A careful examination of' these authorities will I think disclose the same general principle as the.ground of them all, namely, that to effectuate a gift there must be an actual delivery to, and possession by the donee of the subject matter of the gift. If it be a gift of money the money must be delivered to, if it is not already in the possession of the donee. (Champney v. Blanchard, 39 N. Y., 111.) If it be of a chose in action, as a claim against a third person, there must be a delivery of the evidence of indebtedness. And it is under this lattep rule that the delivery of certificates of deposit and of savings bank books have been held sufficient to effectuate the gift of the fund represented thereby. They are choses in action, or evidences of indebtedness enforceable against the institutions or individuals by whom they are issued; whereas a promissory note or cheek of the donor himself is his mere voluntary promise or direction to pay, which of itself is enforceable against nobody. In the case of the chose in action the evidence of indebtedness of the third person is all the donor himself possesses of the subject matter, and therefore, in the nature of things, all he can deliver. In the case of the check the fund upon which it is drawn is within the donor’s control and may itself be made the subject of delivery.

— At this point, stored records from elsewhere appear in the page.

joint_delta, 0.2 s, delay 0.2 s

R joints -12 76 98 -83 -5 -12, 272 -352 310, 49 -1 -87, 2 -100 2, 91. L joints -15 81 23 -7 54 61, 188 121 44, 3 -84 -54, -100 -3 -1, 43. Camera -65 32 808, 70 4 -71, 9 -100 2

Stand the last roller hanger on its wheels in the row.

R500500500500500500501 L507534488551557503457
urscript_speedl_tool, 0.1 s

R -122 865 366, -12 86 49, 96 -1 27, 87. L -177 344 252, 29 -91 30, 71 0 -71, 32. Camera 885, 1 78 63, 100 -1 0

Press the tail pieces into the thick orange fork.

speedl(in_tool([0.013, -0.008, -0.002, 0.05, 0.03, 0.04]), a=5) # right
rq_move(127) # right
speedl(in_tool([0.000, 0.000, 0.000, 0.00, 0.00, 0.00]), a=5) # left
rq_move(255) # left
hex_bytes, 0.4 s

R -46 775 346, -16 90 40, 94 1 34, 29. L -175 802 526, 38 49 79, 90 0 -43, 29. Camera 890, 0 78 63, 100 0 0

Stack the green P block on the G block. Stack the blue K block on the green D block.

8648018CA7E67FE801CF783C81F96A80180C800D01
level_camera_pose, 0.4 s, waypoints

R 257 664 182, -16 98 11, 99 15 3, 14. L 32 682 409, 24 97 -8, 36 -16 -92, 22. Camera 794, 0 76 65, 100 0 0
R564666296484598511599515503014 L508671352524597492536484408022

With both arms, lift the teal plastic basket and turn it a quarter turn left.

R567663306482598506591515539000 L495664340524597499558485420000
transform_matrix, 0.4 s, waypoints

We find the rule as contended for by the appellants well founded in principle and amply sustained by authority, namely, that. the delivery of a check or order for the payment of money is not of itself sufficient to effectuate a gift of the fund upon which it is drawn.
The decree appealed from must therefor be reversed and a *636rehearing of the matter of the respondent’s accounting be had before the surrogate of Erie county, with costs of the appeal.
All concur. Present — Smith, P. J., Hardin and Barker, JJ.Decree of the surrogate reversed, with costs of appeal, and proceedings remitted to the surrogate of Erie county.